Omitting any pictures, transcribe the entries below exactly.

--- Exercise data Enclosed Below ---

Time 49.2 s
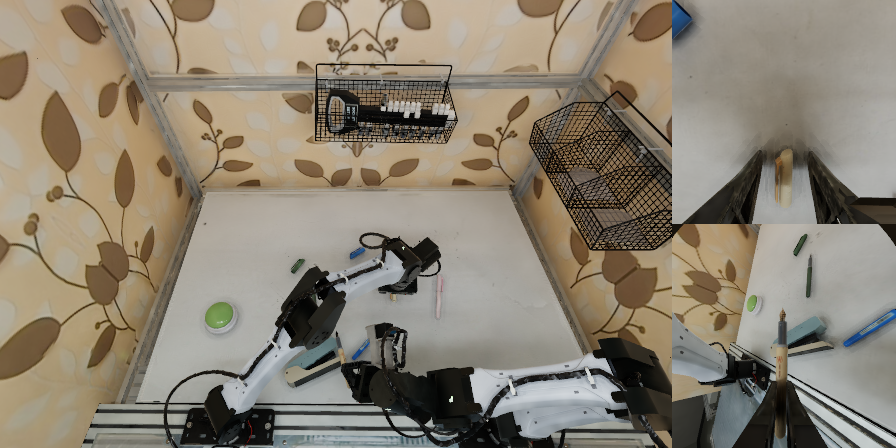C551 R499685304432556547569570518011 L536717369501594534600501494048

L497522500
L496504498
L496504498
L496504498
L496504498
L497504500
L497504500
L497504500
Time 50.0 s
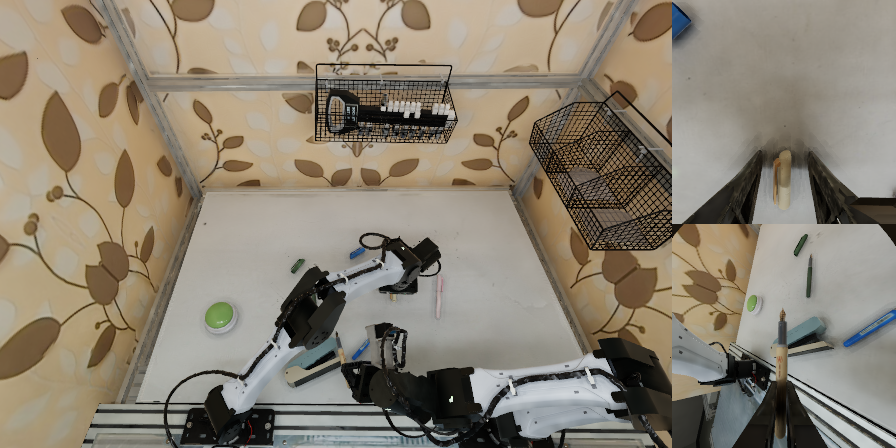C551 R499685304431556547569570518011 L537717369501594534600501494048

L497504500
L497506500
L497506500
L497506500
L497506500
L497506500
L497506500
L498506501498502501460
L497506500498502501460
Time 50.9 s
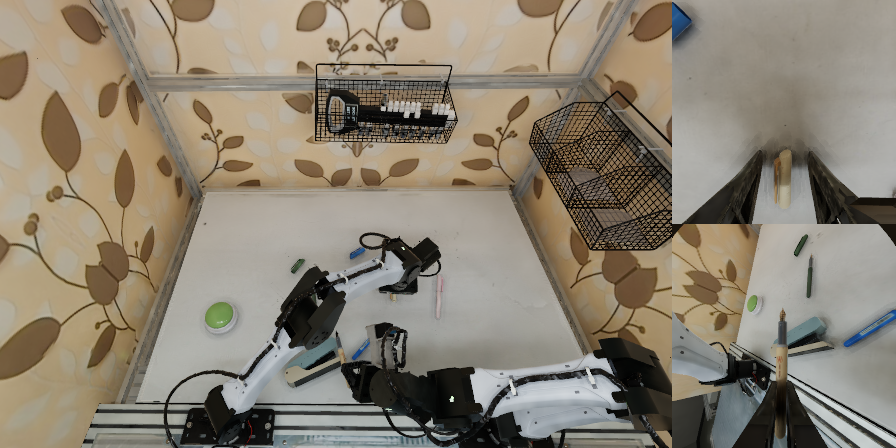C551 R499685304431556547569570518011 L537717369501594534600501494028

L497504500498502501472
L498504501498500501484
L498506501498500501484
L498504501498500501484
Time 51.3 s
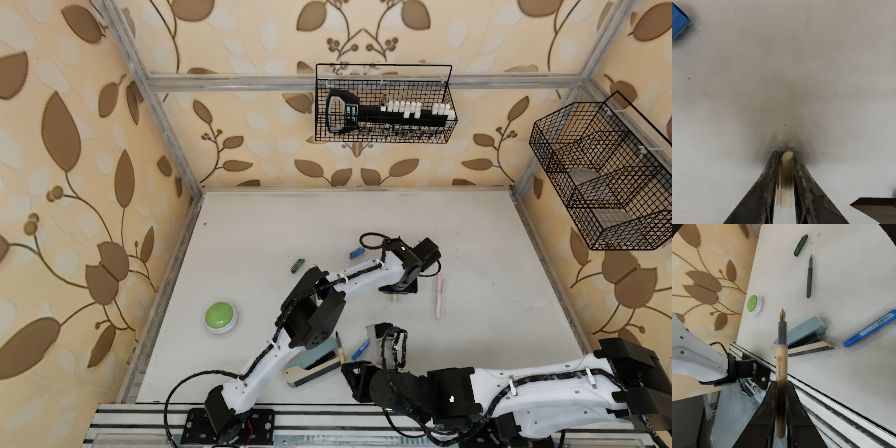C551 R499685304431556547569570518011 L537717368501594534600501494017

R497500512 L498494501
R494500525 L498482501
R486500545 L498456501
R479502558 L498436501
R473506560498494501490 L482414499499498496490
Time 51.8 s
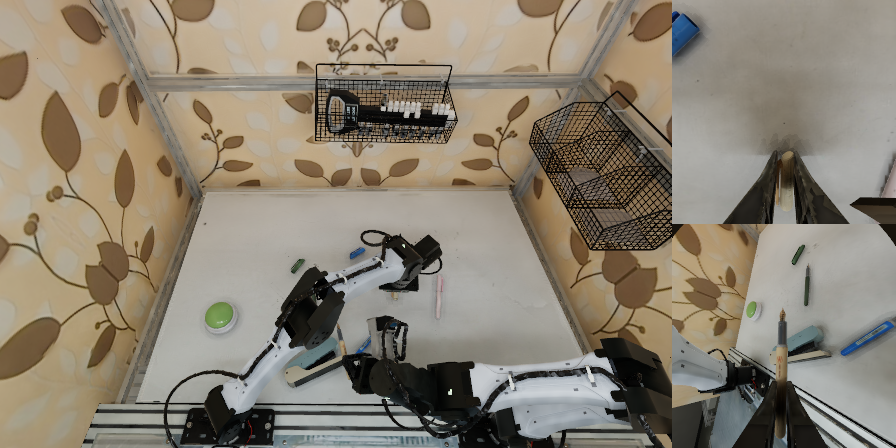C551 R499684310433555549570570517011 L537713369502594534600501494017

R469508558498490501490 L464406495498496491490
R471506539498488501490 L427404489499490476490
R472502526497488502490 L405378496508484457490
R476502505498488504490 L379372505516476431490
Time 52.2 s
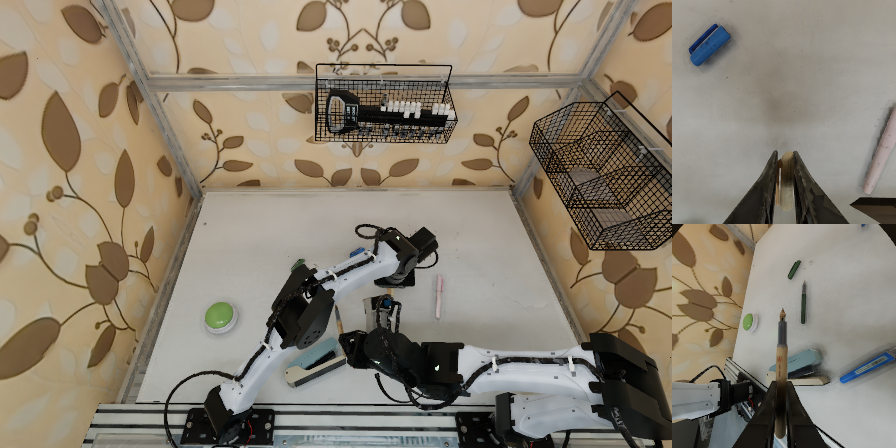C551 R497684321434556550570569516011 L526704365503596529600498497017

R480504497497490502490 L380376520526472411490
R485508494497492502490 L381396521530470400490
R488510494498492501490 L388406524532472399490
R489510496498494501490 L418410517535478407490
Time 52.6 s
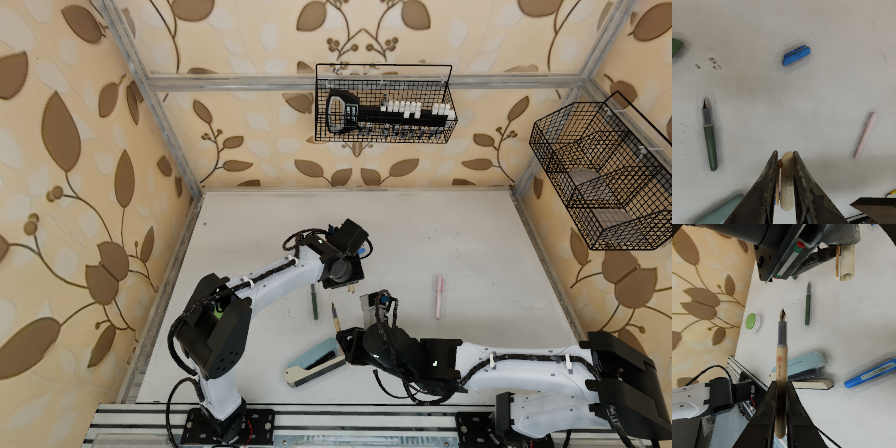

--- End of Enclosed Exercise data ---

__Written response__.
Time 49.2 s
C551 R499685304432556547569570518011 L536717369501594534600501494048

L497522500
L496504498
L496504498
L496504498
L496504498
L497504500
L497504500
L497504500
Time 50.0 s
C551 R499685304431556547569570518011 L537717369501594534600501494048

L497504500
L497506500
L497506500
L497506500
L497506500
L497506500
L497506500
L498506501498502501460
L497506500498502501460
Time 50.9 s
C551 R499685304431556547569570518011 L537717369501594534600501494028

L497504500498502501472
L498504501498500501484
L498506501498500501484
L498504501498500501484
Time 51.3 s
C551 R499685304431556547569570518011 L537717368501594534600501494017

R497500512 L498494501
R494500525 L498482501
R486500545 L498456501
R479502558 L498436501
R473506560498494501490 L482414499499498496490
Time 51.8 s
C551 R499684310433555549570570517011 L537713369502594534600501494017

R469508558498490501490 L464406495498496491490
R471506539498488501490 L427404489499490476490
R472502526497488502490 L405378496508484457490
R476502505498488504490 L379372505516476431490
Time 52.2 s
C551 R497684321434556550570569516011 L526704365503596529600498497017

R480504497497490502490 L380376520526472411490
R485508494497492502490 L381396521530470400490
R488510494498492501490 L388406524532472399490
R489510496498494501490 L418410517535478407490
Time 52.6 s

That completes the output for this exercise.